Yeah. There're a lot of patches now; I forgot who wrote what.

-4 had a bug, -5 got further, just uploaded -6 that fixes one more thing. Are you maintaining an Ubuntu ppa? Can you build any of the 32-bit arches? As of -5 I still can't build i386,armhf,armel: https://buildd.debian.org/status/package.php?p=falcosecurity-libs

And I'm just talking about building the thing, and passing tests. Being able to build the kernel module is a step I haven't even tried to approach yet

dkogan commented 10 months ago

Alright, -6 has gone through the build cycle: https://buildd.debian.org/status/package.php?p=falcosecurity-libs

It now builds, but the 32-bit arches (i386,armel, armhf) fail the tests, some fail by crashing. I'm going to stop here. Upstream: can you please not abandon these architectures? These all worked for a very long time with the kernel module. The advantages of the bpf-based backends (listed above) aren't super compelling, and using their existence to drop the perfectly-good kmod-based driver just makes no sense. The current patches in my Debian tree are here: https://salsa.debian.org/debian/falcosecurity-libs/-/tree/master/debian/patches

You probably want to merge all, or almost all of them. Some of these fix bugs that are essentially typos; that exist because yall no longer even try to build on most architectures.

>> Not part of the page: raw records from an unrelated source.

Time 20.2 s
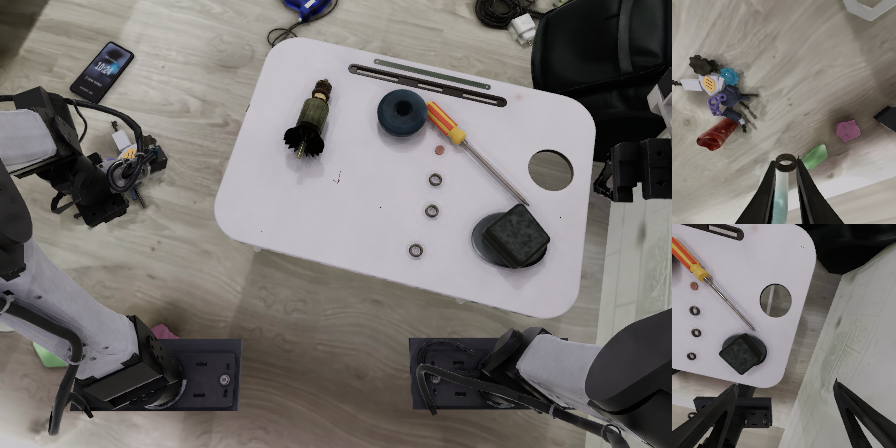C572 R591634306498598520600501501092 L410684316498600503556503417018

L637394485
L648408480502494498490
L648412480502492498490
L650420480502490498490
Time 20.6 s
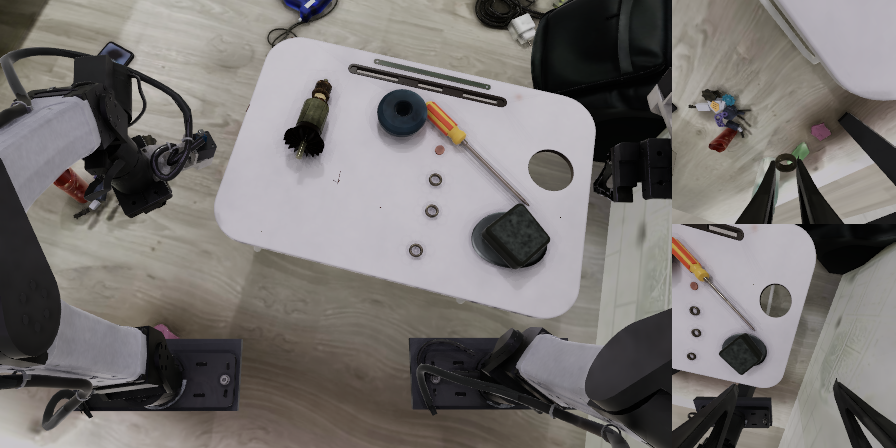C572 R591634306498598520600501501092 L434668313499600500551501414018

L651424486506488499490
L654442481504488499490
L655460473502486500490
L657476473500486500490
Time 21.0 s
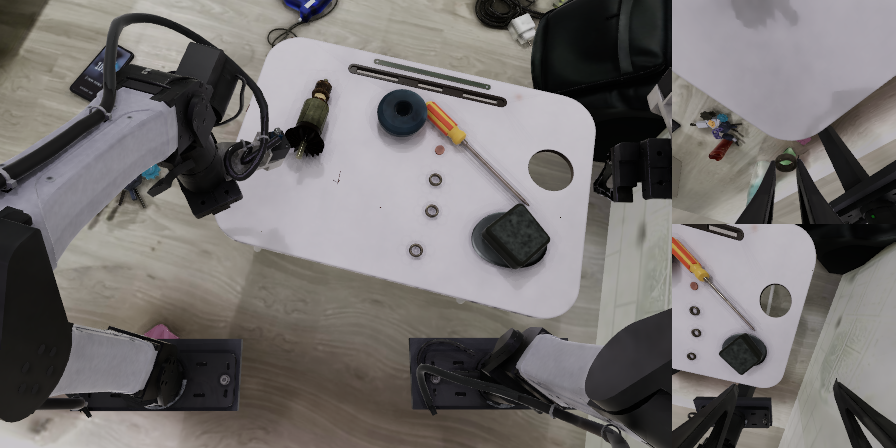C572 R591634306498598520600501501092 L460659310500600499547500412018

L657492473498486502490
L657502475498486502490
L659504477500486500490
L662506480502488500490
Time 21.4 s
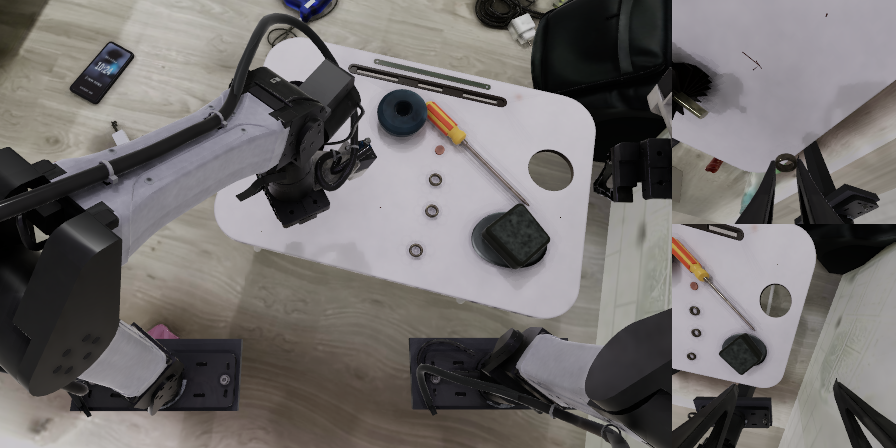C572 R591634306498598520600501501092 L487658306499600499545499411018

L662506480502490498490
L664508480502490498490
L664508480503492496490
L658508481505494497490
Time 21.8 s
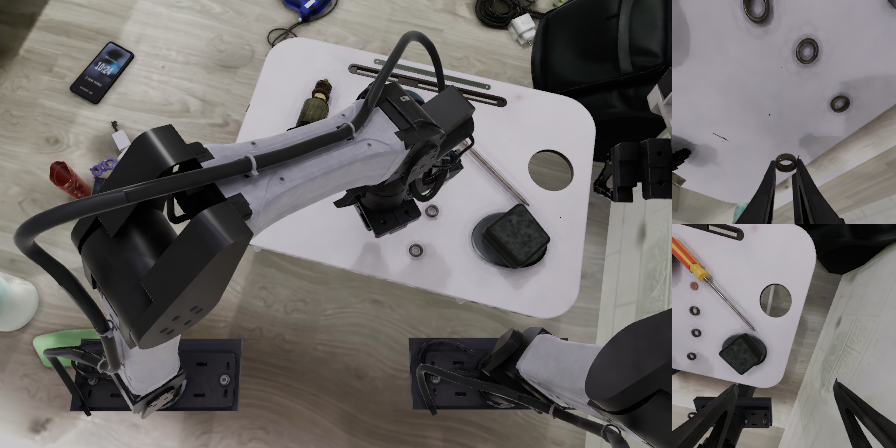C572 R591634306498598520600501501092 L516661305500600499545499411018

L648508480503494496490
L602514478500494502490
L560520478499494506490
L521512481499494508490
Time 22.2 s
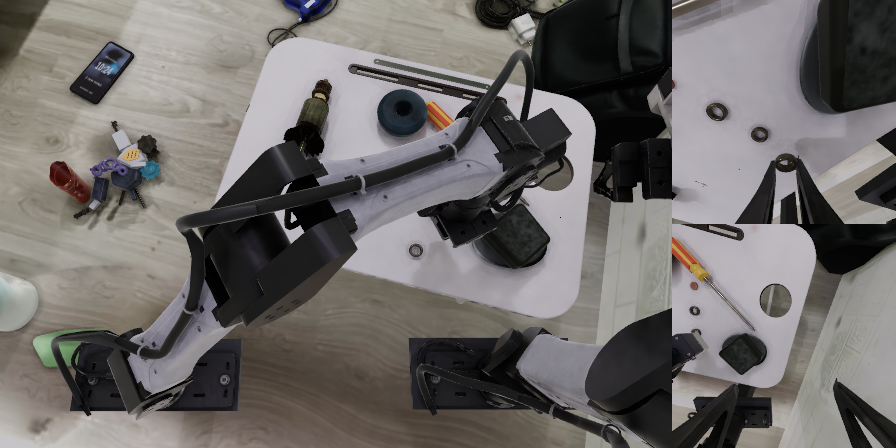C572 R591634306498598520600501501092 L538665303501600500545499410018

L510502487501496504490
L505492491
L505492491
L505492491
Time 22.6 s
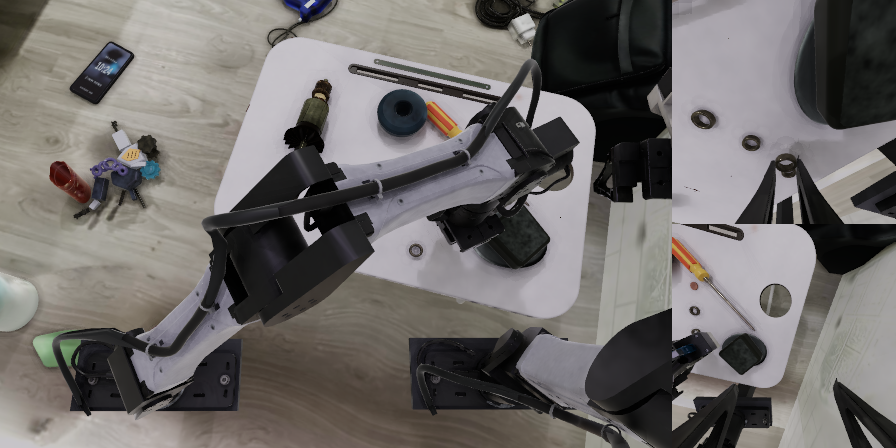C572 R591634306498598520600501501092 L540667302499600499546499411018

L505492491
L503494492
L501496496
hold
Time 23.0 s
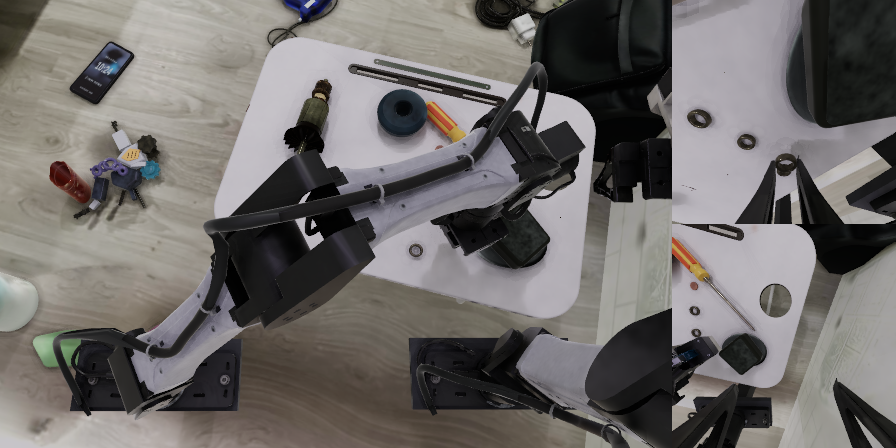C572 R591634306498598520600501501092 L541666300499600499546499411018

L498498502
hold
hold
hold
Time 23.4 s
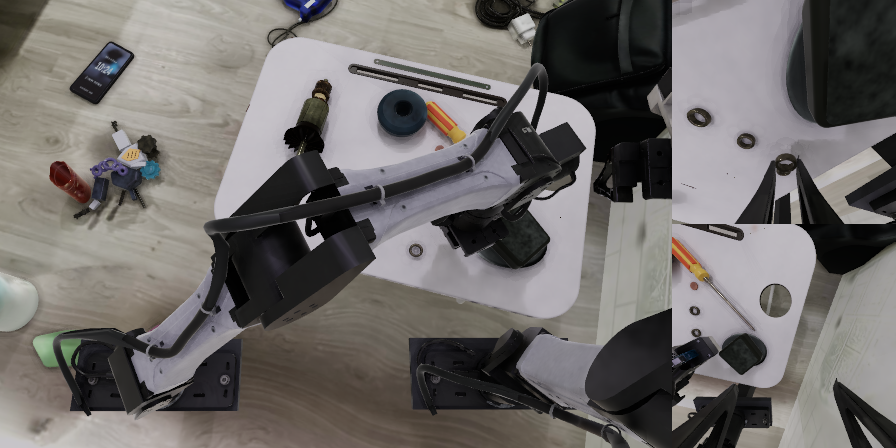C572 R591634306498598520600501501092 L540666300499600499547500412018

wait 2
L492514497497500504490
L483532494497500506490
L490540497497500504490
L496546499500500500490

LocutusOfBorg commented 10 months ago

This is what I pushed in Ubuntu https://launchpad.net/ubuntu/+source/falcosecurity-libs/0.11.3+repack-5ubuntu3

dkogan commented 10 months ago

Gianfranco Costamagna @.***> writes:

This is what I pushed in Ubuntu https://launchpad.net/ubuntu/+source/falcosecurity-libs/0.11.3+repack-5ubuntu3

OK. Thanks for doing that. It looks like the differences between what you have and what I have are that

Questions:

Also, it looks like you're a DD. Would you like to develop directly on salsa? It looks like there's a bit of duplication of effort happening. I'd be happy to add you to the Maintainers list.

Thanks much!

LocutusOfBorg commented 10 months ago
  • You're ignoring armhf test failures

correct

I just hardcoded the expected types, I don't like the compiler guessing stuff, I think it's saner to hardcode them since they are fixed type pointers.

Questions:

  • Are we certain that the armhf test failures are actually benign and OK to ignore? Is the armhf build working for you?

I don't know, I just did it to check the autopkgtests for that architecture :) Sadly dkms is shown only if the build succeedes

  • You noted that you couldn't actually use dkms to build the kernel modules. Is that still an issue?

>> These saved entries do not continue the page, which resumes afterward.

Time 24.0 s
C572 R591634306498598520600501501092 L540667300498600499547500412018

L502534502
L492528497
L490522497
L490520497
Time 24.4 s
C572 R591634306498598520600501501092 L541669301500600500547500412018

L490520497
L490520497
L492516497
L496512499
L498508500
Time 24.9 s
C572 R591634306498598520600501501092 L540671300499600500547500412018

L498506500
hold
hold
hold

yes. only for arm64 https://autopkgtest.ubuntu.com/packages/f/falcosecurity-libs/mantic/arm64

  • For the type-casting patches I only changed what was needed to fix the build. How did you decide to add more casts? Are those fixing the build for you? Tests?

As said, I prefer to make sure all the types are correctly set, not strictly needed, but since they are declared as "static size", this makes the code easier to read, and coherent with all the other testsuite files.

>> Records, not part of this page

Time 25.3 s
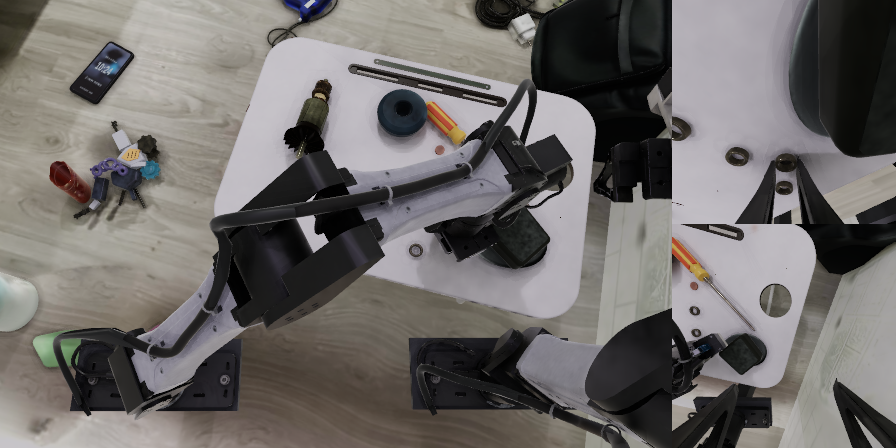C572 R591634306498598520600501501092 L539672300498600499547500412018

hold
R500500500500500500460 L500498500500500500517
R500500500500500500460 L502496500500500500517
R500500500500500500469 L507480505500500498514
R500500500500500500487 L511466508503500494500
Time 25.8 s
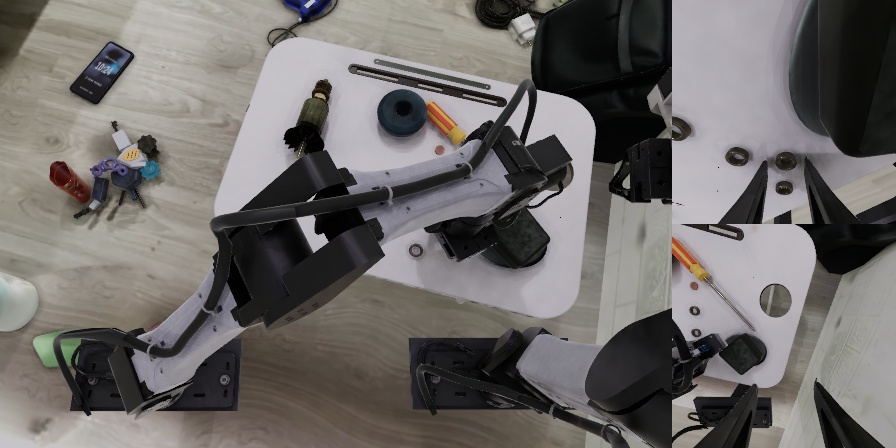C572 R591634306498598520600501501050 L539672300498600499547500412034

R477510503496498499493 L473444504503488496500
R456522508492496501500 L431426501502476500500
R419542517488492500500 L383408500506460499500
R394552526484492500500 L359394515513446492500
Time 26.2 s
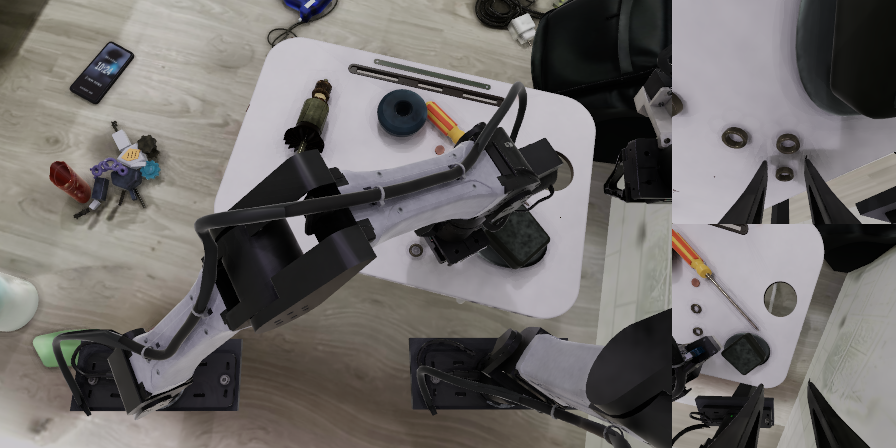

Also, it looks like you're a DD. Would you like to develop directly on salsa? It looks like there's a bit of duplication of effort happening. I'd be happy to add you to the Maintainers list.

Sadly I'm not an user for this package, I'm just checking and trying to make the package build/autopkgtest build to have it in the ubuntu release. I can upload in Debian if you want, but I prefer to just report bugs and have somebody else do the job, because I'm not confident in this codebase

LocutusOfBorg commented 10 months ago

I guess this is the fix we want https://github.com/falcosecurity/libs/pull/1147/files

testing here: https://launchpad.net/ubuntu/+source/falcosecurity-libs/0.11.3+repack-6ubuntu1

dkogan commented 10 months ago

Thanks. I pulled in that patch. My build issues aren't even there yet, though.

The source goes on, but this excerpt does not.